唐寧直接放棄,“我不懂面相這玩意,死相我倒會看。”
盛錦頤則是一臉懵逼,這種高端局,她根本玩不來,畢竟她都沒入門。
蕭爻奇怪地看向唐寧,“你們玩屍體的不用看面相的嗎?我記得你們連生辰八字什麼都要看,應該不會漏掉這部分纔對啊。”
唐寧一臉無語,“什麼叫玩屍體的,你這表達也太奇怪了。我們只是控屍和煉屍而已,看生辰八字是因爲施法需要。至於屍體面相怎麼樣,他都死了,已經不重要了。不過,我們倒是會看屍體的體質,畢竟體質差的話,沒有什麼煉的必要。”
盛錦頤本來是坐在唐寧旁邊的,一聽這話直接蹦了起來,“你居然玩屍體?那不是犯法的嗎?”
她看着唐寧,只覺得既噁心又恐怖。
唐寧似乎已經習慣了這種異樣的眼光,“我是國家允許,完全合法的。當然,我們一般的對象主要還是深埋地下,然後被挖出來或者自己跑出來的殭屍,很少對普通人的屍體下手。”
盛錦頤聽完人都傻了,“真有殭屍?”
唐寧瞥了她一眼,“等你以後學法,應該就能碰到了。”
盛錦頤當即搖了搖頭,“那我還是不學了。”
就在兩人打岔間,趙英突然開口,“他當時是正面對着何成柳,側面對着我們。他笑的時候,只是轉頭,身體沒動,卻依然能將正面對着你。這轉頭的幅度挺大的,普通人肯定做不來。”
蕭爻讚賞道,“不愧是當警察的,觀察就是仔細,沒錯,就是他的轉頭有問題。”
聽到這話,幾人更加疑惑了,完全不明白這轉頭有什麼問題。
真要說的話,難道是何成楊的頸椎有問題?
可是,這又和麪相有什麼關係呢?
蕭爻端起一杯橙汁喝了一口,嗯,酸酸甜甜的,還是這個符合他的口味。
他舔了舔嘴脣,“說到轉頭,就不得不提一個成語了,鷹視狼顧。鷹視指一個人目光犀利,看人時候如同老鷹在看獵物一樣。”
“鷹眼是眼型的一種,眼如黑漆,微帶金黃,上下雙波,明顯又長,且眼神犀利有光彩,讓人畏懼。至於這種眼型的人如何,就不細說了,畢竟不是重點。”
“狼顧,則是形容狼回頭,身體不動,頭能轉動180°。狼我們一般見不到,但是狗很常見,偶爾也能見到它們回頭,所以這點挺好理解的。而狼顧,正是形容剛纔何成楊的動作。”
“當然,他自己應該也清楚這點,所以動作幅度並不大,一般不會引起別人注意。這也正好符合他虎眼的特徵,心機深沉。”
“另外,鷹視和狼顧,都屬於觀察獵物的方式,所以與這種人交往,會有極大的不適感,如同獵物一般,一舉一動都在對方眼中。”
胡箐箐恍然,“所以,那傢伙有着鷹視狼顧之相,不是什麼好人?”
鄭雲搖了搖頭,“他是虎眼,不是鷹眼,所以應該不屬於這種面相。”
蕭爻笑道,“不錯,如果他是鷹視狼顧之人,一早就引起何成柳的懷疑了。更不會如同曹壯所說,在大家眼裏,他就是個好人。”
“正因爲他是虎眼,所以才能一直隱忍到現在,且表現得人畜無害。但是,虎回頭,必噬主。他有大將之才,怎麼可能甘心被人呼來喝去?所以,早晚有一天,他會反咬何成柳一口。”
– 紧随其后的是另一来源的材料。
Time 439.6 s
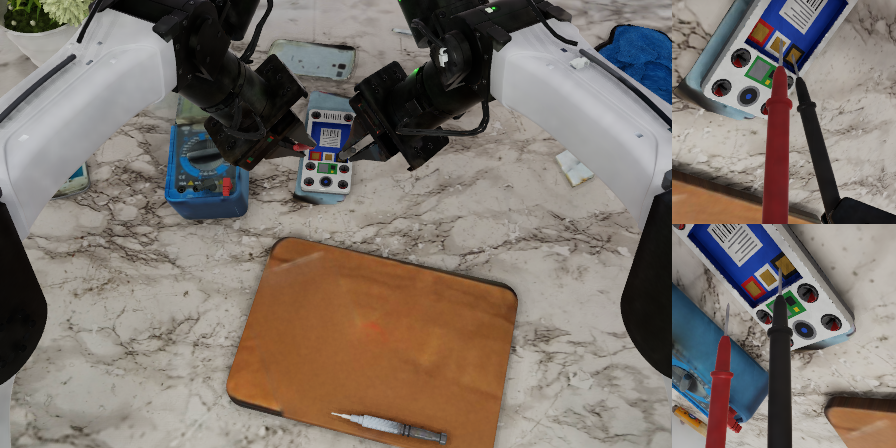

“至於他剛纔過來找我,也絕不是想要和我聯手,估計是想看看我的實力,以及交好,再利用我幫他達成目的而已。”
趙英奇怪道,“既然他不是什麼好人,那你剛纔還答應和他交流?”
在她看來,這種人就應該敬而遠之。
蕭爻晃了晃杯裏的橙汁,“他想利用我,我又何嘗不是呢?正所謂,敵人的敵人就是朋友。等到那一天,何成柳發現背叛自己的居然是一直對自己低聲下氣的堂弟,那表情一定很精彩吧。”
幾人面面相覷,一時間無言以對。
此時,在西區會場的一個角落裏,一羣年輕人正聚在一起聊天。
即使身處晚會,他們依然高興不起來,“唉,今年家族企業利潤少了一大半,這日子太難過了。”
“可不是嗎?利潤少了,分紅也就少了,我之前看上的一輛千萬豪車也買不起了。”
“我也是,本來還想買艘遊艇出海玩玩的,現在泡湯了,小紅也不理我了。”
“小紅?我記得之前不是小麗嗎?”
“傑少你又不是不清楚,換女朋友比換衣服還勤快。”
“別提了,我最近一直單身。那些妞一看我沒錢,都不搭理我了。說起來,都怪那個邪醫,要不是他,我們怎麼會這麼慘呢?”
“就是,我聽說他也來了,而且身邊還有好幾個美女陪着,真是讓人恨得牙癢癢。”
“不用聽說了,都是真的,我們西區最漂亮的那幾個都在他身邊。”
“要不,我們去揍他一頓吧,反正我們人多,讓保鏢們一起上。”
“你是不是腦子進水了?家裏明確說了,不許再招惹他。而且,就算一起上,也不是他的對手啊。”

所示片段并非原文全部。